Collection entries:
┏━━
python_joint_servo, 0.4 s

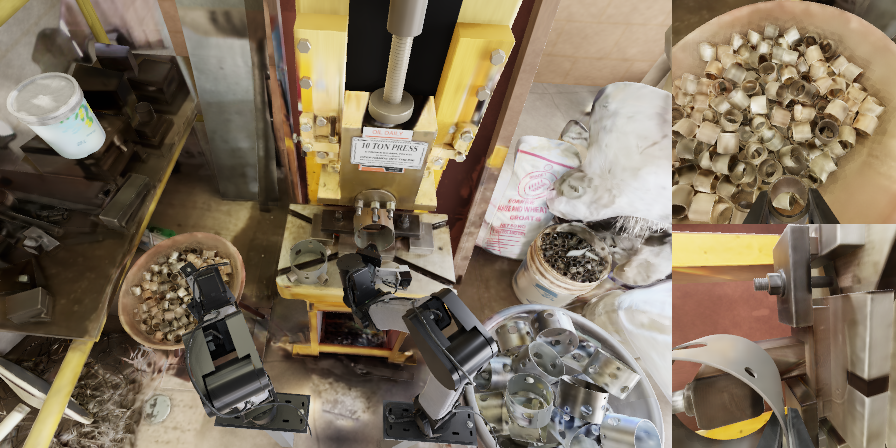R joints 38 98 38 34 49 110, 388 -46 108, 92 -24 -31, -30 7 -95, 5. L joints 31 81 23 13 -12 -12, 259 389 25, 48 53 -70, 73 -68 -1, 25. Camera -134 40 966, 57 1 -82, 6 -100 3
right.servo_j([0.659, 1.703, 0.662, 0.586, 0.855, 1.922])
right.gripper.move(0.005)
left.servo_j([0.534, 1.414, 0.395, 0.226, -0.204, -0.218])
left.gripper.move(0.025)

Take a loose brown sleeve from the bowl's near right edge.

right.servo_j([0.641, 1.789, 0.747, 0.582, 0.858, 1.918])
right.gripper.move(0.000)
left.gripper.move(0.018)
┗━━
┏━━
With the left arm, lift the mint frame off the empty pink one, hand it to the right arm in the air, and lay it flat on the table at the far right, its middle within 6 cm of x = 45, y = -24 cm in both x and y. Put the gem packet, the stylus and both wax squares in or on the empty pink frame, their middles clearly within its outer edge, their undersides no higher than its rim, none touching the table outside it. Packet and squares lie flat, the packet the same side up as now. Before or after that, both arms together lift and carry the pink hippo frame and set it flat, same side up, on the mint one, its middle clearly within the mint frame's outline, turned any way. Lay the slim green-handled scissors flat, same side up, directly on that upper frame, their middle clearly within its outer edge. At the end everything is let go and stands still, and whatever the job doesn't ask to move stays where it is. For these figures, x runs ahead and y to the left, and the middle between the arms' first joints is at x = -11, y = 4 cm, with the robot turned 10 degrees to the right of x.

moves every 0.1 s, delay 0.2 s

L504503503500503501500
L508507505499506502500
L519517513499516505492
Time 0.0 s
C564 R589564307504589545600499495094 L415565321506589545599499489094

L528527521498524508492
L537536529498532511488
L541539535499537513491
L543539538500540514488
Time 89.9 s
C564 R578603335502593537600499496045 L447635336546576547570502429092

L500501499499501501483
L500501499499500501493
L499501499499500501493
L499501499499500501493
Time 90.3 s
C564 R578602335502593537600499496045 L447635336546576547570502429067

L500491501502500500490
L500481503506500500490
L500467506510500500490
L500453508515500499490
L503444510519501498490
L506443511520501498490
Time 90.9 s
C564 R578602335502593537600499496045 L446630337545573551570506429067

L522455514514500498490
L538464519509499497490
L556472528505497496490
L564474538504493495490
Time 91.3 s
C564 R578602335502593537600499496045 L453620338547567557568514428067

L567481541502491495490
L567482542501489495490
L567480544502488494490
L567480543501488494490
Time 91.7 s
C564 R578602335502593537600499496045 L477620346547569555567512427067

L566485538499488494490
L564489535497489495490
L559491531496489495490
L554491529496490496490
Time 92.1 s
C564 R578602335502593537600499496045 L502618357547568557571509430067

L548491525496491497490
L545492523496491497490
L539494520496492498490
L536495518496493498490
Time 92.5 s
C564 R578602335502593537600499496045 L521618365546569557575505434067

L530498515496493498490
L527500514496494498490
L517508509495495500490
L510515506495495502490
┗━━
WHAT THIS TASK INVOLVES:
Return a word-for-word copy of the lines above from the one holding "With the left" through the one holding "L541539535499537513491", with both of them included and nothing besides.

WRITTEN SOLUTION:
With the left arm, lift the mint frame off the empty pink one, hand it to the right arm in the air, and lay it flat on the table at the far right, its middle within 6 cm of x = 45, y = -24 cm in both x and y. Put the gem packet, the stylus and both wax squares in or on the empty pink frame, their middles clearly within its outer edge, their undersides no higher than its rim, none touching the table outside it. Packet and squares lie flat, the packet the same side up as now. Before or after that, both arms together lift and carry the pink hippo frame and set it flat, same side up, on the mint one, its middle clearly within the mint frame's outline, turned any way. Lay the slim green-handled scissors flat, same side up, directly on that upper frame, their middle clearly within its outer edge. At the end everything is let go and stands still, and whatever the job doesn't ask to move stays where it is. For these figures, x runs ahead and y to the left, and the middle between the arms' first joints is at x = -11, y = 4 cm, with the robot turned 10 degrees to the right of x.

moves every 0.1 s, delay 0.2 s

L504503503500503501500
L508507505499506502500
L519517513499516505492
Time 0.0 s
C564 R589564307504589545600499495094 L415565321506589545599499489094

L528527521498524508492
L537536529498532511488
L541539535499537513491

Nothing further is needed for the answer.